Monday, February 13, 2012

Triskaidekaphilia: 'The Mystery of the 13th Guest' (1943)

On the 13th of each month, I write about a movie whose title contains the number 13.
 
A year ago, I wrote about the forgettable 1932 B-movie The Thirteenth Guest, which despite being essentially worthless was for some reason remade 11 years later, with the same plot-hole-ridden story, the same pathetic comic relief and the same complete lack of suspense. The Mystery of the 13th Guest is somehow even 10 minutes shorter than the extremely brief original, barely qualifying as a feature film at just over an hour.
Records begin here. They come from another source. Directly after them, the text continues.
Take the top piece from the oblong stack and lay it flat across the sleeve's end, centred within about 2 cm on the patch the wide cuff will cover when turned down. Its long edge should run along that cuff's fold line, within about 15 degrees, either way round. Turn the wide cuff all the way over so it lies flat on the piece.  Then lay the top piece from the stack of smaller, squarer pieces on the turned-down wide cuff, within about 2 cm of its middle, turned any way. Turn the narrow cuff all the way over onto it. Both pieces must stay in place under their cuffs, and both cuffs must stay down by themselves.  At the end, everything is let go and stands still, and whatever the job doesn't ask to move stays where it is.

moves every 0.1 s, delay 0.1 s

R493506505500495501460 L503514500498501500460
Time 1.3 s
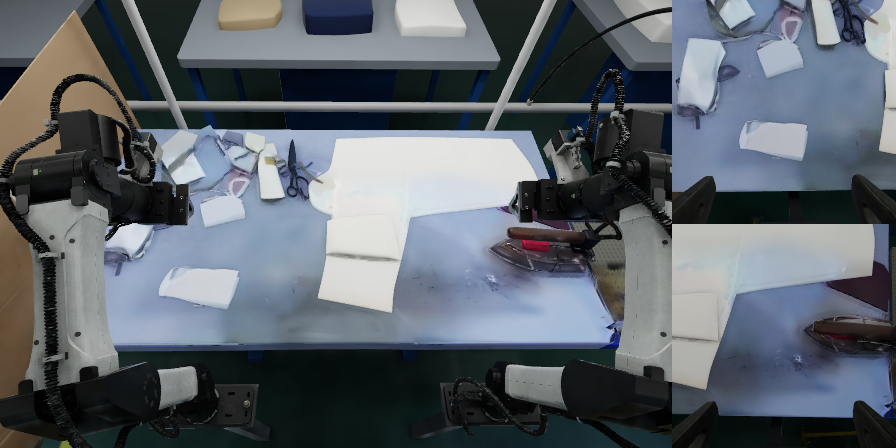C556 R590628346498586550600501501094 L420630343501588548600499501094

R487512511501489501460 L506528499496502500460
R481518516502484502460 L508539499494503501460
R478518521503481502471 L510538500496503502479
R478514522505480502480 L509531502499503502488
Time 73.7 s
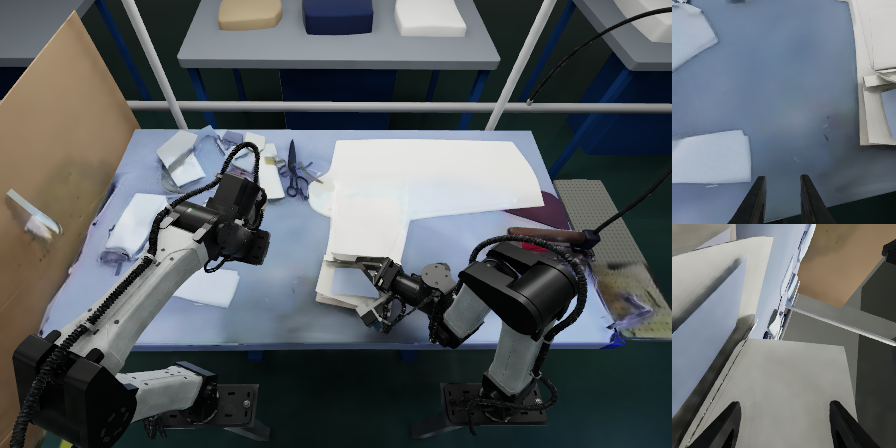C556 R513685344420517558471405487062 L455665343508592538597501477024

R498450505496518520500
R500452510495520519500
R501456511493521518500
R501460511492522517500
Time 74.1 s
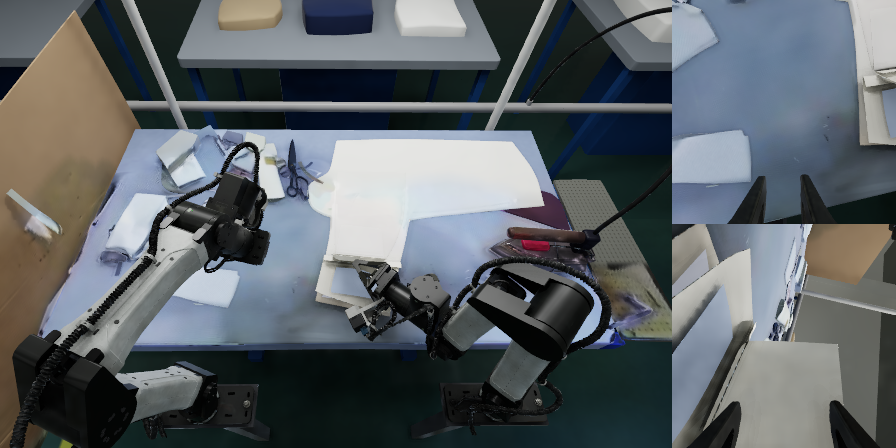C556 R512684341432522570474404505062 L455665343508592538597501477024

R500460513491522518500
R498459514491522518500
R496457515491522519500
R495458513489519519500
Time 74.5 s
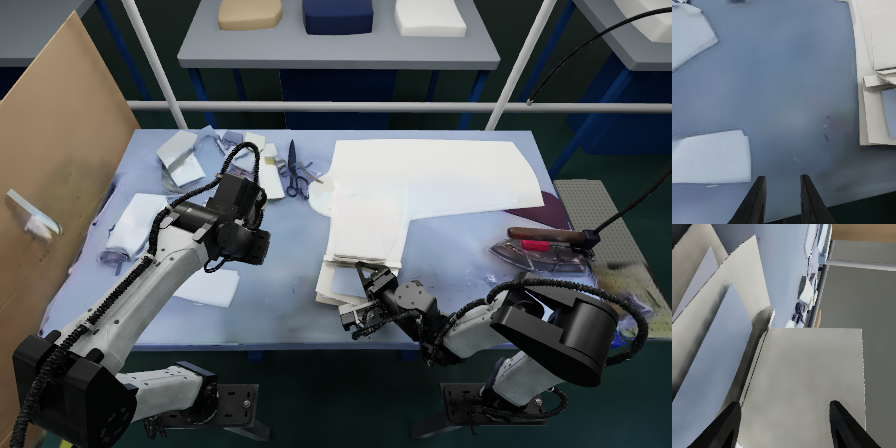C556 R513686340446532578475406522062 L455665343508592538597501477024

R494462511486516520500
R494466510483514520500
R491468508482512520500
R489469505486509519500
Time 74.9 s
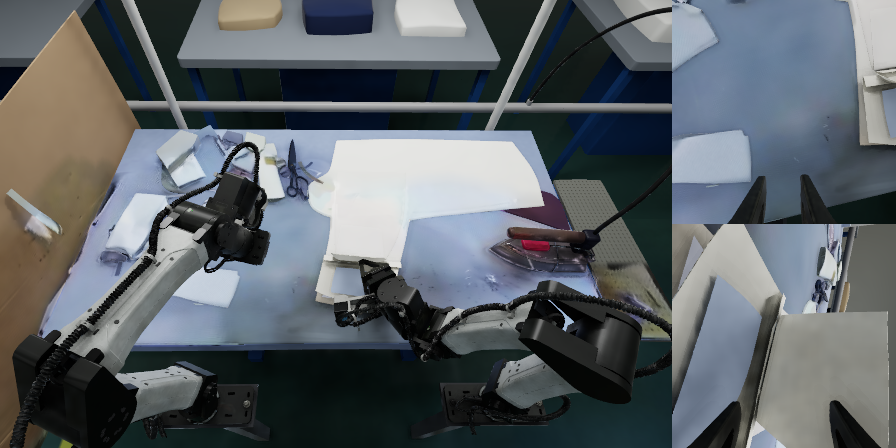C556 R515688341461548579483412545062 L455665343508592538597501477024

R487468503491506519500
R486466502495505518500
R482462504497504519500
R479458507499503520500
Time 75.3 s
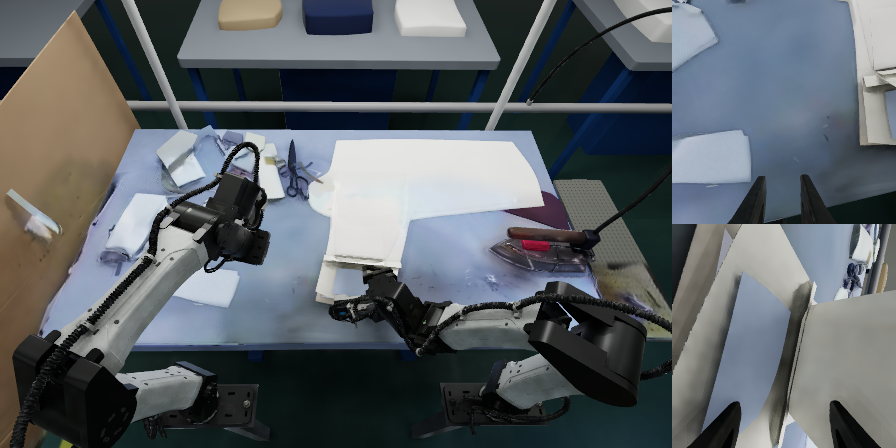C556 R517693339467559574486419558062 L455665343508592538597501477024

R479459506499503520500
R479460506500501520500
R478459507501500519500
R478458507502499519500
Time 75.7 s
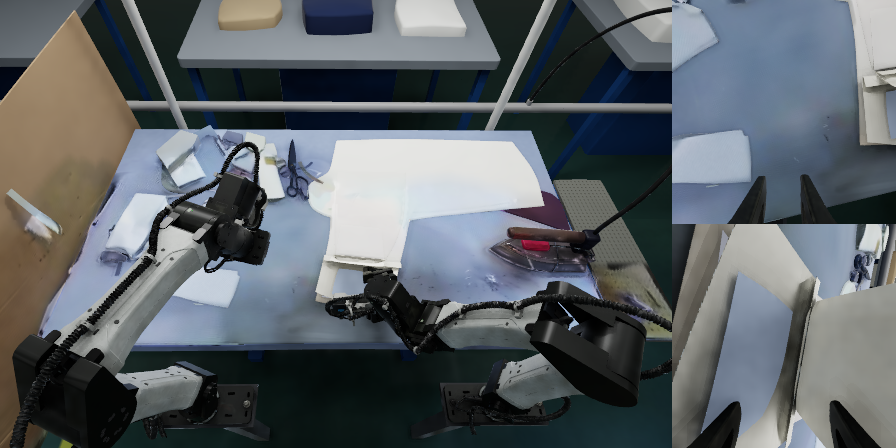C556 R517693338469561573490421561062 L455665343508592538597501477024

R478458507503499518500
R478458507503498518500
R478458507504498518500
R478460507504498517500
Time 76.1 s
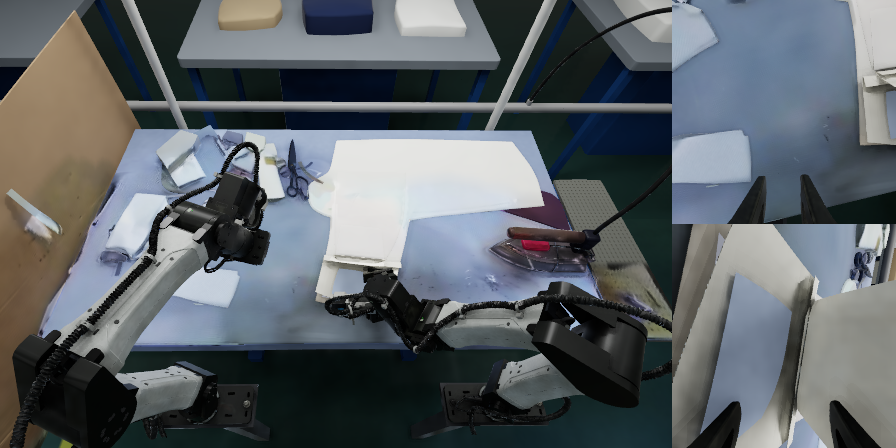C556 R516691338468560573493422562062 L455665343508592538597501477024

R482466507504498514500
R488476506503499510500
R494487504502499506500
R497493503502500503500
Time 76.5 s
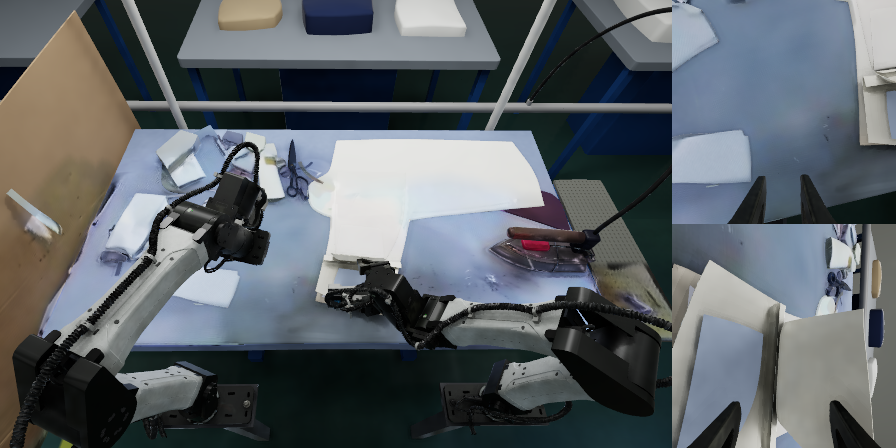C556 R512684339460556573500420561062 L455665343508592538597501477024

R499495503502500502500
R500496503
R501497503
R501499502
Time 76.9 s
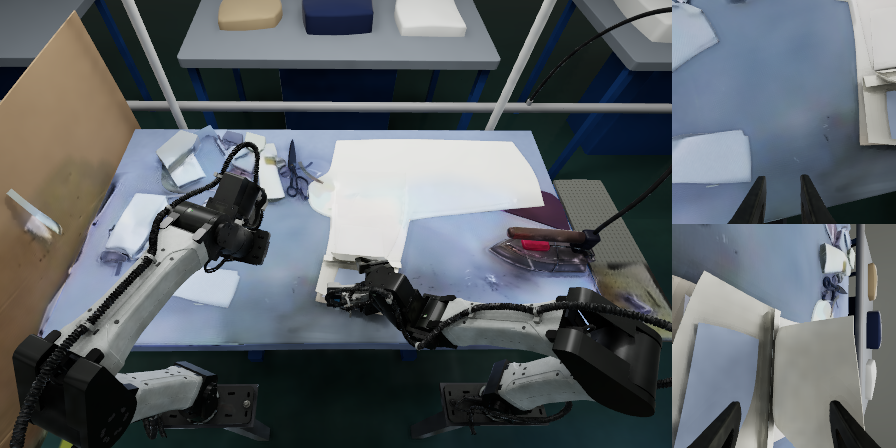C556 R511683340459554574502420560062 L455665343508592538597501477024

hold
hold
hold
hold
The production values are maybe a bit higher, and the slapstick isn't quite as annoying, but otherwise this movie is just as pointless the second time around.

Once again the plot involves an heiress (Helen Parrish, replacing Ginger Rogers) who's been targeted for murder by members of her greedy family, thanks to an inheritance she's set to receive from her late grandfather (although in the original it was her father). And once again the murders occur inside the grandfather's abandoned old house, with the killer hiding behind the wall and activating a mechanism attached to the telephone that electrocutes his victims. It's not quite as creepy as it was in the original, and the mystery of the long-ago dinner party that supposedly drives the plot is even more nonsensical. The titular mystery is never solved, and appears to be completely irrelevant, since the person who was absent from the dinner party at which the grandfather announced his will (where there were 12 guests and one empty seat) isn't behind the murders and is never revealed.

The acting is passable, and the bumbling detective who was so irritating in the original is slightly toned down here, although the style is still a little too snappy and light for a plot that could have been lifted wholesale from a horror movie. Parrish and Dick Purcell, who plays a private detective investigating the case, don't have the same chemistry as Rogers and Lyle Talbot in the original, but Mystery spreads the focus out a little more, giving a police lieutenant played by Tim Ryan (who also co-wrote the screenplay) nearly as much emphasis, and offering up some amusing scenes for the heiress' despicable relatives. The movie zips along so quickly that the plot details are almost completely lost, and the rushed resolution makes little sense. Maybe somewhere in the original novel by Armitage Trail is a compelling, cohesive mystery, but it can't be found anywhere in either of the two movie versions.